7.1) Client state (strict)
Client-side state is allowed only for UI concerns.
Allowed:
- selection
- open/closed dialogs
- transient form state
- optimistic flags and loading spinners
Forbidden:
- treating client state as business truth
- using client state as an authorization decision
- persisting client state as the source of truth
Hard rule:
- any truth returned by the API MUST overwrite client assumptions.
Canonical placement in this repo:
apps/website/lib/blockers/**for UX-only prevention helpersapps/website/lib/hooks/**for React-only utilitiesapps/website/lib/command-models/**for transient form models
See CLIENT_STATE.md.
8) DI contract (Inversify) (strict)
The DI system under apps/website/lib/di/index.ts is client-first.

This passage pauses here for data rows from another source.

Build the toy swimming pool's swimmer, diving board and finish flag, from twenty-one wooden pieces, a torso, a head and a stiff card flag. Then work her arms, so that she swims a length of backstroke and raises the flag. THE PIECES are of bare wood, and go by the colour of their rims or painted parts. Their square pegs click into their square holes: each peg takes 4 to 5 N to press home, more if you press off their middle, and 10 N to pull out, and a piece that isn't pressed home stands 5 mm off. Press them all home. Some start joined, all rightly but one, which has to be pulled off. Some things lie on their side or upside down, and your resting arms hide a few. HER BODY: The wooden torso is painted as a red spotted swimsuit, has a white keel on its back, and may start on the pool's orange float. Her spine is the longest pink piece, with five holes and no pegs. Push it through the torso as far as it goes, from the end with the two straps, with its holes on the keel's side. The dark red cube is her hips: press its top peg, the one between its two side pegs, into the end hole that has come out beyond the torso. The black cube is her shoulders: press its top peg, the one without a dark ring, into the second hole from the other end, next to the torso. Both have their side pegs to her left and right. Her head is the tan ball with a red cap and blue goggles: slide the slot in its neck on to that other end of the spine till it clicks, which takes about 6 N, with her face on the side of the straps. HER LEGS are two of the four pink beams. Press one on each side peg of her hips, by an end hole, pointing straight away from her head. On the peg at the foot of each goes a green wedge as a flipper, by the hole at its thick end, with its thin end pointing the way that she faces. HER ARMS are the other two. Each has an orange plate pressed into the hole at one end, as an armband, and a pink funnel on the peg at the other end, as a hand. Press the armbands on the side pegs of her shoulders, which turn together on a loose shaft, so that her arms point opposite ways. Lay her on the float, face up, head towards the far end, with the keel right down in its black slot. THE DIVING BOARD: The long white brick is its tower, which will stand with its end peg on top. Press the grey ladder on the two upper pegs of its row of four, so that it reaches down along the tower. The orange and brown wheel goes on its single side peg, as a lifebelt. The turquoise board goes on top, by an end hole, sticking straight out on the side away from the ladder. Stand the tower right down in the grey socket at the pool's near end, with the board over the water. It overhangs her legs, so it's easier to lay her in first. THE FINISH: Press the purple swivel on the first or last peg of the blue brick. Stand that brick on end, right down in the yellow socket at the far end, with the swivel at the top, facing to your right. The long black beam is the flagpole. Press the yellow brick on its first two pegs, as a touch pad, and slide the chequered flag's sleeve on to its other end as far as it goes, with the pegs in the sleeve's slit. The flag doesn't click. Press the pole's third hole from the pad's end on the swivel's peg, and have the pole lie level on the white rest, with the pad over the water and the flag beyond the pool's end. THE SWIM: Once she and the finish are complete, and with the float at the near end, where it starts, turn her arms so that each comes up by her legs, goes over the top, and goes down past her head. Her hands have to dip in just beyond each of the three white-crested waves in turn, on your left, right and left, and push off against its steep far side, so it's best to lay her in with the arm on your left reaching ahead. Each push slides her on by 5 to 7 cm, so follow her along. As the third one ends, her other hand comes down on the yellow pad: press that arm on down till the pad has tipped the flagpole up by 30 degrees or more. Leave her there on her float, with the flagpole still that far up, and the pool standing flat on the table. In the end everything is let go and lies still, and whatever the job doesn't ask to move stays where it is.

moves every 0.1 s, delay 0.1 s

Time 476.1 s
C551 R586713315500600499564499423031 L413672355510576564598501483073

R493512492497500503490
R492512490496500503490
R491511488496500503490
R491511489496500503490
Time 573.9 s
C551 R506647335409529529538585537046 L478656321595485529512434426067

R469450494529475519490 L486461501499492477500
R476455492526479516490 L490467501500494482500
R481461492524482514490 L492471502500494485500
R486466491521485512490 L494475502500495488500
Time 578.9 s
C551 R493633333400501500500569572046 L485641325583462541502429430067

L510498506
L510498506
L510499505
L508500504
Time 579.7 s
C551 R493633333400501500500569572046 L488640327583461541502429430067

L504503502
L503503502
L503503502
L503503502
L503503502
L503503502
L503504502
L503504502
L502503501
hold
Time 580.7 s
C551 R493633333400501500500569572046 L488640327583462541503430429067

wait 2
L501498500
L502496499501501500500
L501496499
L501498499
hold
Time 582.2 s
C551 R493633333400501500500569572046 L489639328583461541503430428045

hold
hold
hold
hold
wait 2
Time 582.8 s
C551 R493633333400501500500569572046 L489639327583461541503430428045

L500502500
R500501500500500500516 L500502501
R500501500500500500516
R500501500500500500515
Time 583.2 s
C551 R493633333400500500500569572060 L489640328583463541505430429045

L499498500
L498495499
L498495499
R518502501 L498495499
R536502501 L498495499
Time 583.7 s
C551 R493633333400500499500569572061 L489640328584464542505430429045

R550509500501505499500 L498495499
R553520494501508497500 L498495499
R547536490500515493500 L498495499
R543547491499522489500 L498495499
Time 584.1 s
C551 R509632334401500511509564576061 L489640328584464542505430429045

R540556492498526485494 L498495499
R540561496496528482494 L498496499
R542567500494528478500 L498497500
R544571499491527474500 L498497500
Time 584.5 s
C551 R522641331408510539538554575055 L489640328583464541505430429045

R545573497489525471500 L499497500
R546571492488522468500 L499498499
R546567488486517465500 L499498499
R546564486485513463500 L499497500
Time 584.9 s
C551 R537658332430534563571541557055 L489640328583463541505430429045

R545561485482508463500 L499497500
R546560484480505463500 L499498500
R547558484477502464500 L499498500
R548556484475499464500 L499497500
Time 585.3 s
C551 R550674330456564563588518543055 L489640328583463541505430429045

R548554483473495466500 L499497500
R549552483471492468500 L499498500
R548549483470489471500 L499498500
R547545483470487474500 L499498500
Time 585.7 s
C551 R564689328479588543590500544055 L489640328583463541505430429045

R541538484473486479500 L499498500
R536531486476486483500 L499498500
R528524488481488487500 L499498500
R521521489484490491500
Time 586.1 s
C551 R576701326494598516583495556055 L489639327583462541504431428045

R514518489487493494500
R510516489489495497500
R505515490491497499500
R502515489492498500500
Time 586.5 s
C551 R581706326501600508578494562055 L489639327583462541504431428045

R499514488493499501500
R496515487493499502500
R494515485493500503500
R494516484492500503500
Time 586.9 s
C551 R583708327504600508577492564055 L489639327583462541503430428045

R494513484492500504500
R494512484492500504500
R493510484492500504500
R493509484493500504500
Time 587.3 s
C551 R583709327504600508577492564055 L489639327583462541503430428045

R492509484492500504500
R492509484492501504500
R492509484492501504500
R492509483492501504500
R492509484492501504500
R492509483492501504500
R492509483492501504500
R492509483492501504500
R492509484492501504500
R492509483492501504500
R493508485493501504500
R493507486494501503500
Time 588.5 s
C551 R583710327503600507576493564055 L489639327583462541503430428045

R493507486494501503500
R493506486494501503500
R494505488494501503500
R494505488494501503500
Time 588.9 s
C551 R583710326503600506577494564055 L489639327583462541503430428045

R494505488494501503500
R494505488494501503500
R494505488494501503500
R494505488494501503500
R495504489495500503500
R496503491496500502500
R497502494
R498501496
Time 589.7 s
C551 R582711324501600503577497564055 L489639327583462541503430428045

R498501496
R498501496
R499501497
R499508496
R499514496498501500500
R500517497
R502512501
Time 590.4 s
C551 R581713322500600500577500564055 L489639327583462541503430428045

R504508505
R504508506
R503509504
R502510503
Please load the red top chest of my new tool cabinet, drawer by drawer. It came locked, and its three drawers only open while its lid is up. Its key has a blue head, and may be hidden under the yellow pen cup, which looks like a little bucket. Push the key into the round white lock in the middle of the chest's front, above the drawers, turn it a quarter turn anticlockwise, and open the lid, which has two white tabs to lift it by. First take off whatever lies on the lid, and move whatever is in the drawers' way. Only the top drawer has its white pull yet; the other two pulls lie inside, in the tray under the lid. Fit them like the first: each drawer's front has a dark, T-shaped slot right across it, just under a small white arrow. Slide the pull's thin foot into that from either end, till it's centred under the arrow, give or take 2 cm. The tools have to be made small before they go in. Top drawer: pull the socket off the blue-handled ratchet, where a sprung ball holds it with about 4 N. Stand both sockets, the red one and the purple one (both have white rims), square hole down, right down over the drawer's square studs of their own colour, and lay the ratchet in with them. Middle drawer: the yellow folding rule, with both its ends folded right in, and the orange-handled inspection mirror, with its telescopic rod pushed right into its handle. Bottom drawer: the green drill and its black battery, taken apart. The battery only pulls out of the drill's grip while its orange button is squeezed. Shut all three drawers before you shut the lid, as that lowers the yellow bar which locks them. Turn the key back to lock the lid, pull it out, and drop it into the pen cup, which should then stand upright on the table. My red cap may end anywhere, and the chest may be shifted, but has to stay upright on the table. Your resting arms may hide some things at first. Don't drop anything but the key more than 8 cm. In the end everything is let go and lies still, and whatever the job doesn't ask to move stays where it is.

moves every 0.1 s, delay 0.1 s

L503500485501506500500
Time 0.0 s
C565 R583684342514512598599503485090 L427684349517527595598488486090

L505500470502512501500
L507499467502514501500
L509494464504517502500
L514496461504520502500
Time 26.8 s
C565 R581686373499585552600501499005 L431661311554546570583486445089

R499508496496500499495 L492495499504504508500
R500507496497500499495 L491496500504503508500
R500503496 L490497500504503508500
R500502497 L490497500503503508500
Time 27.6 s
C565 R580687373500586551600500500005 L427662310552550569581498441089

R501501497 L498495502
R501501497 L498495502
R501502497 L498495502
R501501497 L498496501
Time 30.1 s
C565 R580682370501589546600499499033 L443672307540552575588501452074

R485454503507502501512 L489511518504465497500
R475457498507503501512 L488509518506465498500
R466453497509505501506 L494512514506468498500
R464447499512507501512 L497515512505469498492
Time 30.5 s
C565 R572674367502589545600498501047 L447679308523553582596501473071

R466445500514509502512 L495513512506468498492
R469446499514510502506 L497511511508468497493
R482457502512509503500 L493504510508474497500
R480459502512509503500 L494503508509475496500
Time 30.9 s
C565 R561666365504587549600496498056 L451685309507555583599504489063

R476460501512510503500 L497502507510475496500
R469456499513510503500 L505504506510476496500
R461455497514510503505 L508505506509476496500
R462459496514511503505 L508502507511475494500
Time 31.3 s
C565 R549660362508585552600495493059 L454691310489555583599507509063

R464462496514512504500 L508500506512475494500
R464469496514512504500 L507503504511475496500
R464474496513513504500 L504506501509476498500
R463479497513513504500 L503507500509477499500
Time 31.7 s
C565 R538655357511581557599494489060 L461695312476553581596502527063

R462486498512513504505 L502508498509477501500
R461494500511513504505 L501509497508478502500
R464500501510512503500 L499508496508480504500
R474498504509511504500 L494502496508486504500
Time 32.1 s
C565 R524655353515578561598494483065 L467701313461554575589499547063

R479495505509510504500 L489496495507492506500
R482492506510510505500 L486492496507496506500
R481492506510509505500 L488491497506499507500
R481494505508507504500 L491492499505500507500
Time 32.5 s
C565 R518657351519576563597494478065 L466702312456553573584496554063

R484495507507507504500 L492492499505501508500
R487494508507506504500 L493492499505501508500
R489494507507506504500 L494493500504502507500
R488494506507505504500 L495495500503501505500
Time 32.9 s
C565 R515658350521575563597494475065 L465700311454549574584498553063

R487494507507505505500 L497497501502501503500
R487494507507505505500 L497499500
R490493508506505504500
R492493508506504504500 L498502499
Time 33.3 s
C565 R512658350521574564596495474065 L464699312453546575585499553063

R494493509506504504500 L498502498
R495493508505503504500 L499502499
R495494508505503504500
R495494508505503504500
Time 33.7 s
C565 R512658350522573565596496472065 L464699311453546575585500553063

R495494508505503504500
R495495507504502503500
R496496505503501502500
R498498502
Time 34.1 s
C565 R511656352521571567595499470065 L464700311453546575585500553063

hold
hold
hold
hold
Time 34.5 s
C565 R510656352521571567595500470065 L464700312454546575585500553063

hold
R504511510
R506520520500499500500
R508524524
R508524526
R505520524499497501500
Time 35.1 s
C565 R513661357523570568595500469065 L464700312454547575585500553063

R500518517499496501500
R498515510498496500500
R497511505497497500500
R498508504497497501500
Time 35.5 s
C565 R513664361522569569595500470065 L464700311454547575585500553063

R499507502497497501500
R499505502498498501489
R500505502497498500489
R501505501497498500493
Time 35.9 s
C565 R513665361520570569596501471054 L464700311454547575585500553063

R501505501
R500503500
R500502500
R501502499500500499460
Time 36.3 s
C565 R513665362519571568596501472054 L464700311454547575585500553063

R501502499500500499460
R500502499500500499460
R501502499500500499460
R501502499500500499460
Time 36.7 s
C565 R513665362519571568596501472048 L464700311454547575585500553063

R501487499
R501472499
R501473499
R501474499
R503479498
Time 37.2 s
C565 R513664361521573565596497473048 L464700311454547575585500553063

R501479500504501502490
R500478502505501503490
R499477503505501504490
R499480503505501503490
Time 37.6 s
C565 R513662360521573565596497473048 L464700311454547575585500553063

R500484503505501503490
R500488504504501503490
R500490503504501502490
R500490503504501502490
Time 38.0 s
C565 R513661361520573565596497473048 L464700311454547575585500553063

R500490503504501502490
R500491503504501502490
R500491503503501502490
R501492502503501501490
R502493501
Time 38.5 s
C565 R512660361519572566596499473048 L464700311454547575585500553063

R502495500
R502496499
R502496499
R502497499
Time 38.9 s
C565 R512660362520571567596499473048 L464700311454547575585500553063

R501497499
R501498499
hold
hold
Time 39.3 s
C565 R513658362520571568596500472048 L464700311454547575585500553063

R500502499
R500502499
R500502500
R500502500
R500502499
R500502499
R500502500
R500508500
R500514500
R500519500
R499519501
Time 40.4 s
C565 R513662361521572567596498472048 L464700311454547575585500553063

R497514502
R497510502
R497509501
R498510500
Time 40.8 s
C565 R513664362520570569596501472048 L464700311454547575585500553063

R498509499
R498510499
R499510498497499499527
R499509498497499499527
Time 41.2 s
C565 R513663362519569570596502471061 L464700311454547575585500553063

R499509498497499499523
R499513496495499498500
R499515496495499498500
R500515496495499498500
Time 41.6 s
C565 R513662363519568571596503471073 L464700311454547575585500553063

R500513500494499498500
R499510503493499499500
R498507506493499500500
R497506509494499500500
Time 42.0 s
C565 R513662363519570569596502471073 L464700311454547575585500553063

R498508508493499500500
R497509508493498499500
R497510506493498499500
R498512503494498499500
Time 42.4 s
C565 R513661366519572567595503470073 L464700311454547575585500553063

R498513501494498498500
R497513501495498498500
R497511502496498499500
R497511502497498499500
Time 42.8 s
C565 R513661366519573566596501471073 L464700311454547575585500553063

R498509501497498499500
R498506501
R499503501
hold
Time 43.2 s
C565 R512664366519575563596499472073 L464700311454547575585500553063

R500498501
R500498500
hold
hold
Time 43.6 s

Server execution is concurrent. Any shared singleton container can leak cross-request state.
Rules:
- Server
app/**/page.tsxMUST NOT access the container. - Page Queries SHOULD prefer manual wiring.
- Client modules MAY use DI via
ContainerProviderand hooks. ContainerManager.getContainer()is client-only.- Any server DI usage MUST be request-scoped (a fresh container per request).
Hard constraint:
- A singleton Inversify container MUST NOT be used to serve concurrent server requests.
See WEBSITE_DI_RULES.md.
9) Non-negotiable rules (final)
- The API is the brain.
- The website is a terminal.
- API Transport DTOs never reach Templates.
- Templates accept ViewData only.
- Page Queries do not format; they only compose.
- All operations return
Result<T, E>for type-safe error handling. - ViewData Builders transform API DTO → ViewData (RSC).
- ViewModel Builders transform API DTO → ViewModel (Client).
- Builders are pure and deterministic.
- Server Actions are the only write entry point.
- Server Actions must use Mutations (not Services directly).
- Mutations orchestrate Services for writes.
- Authorization always belongs to the API.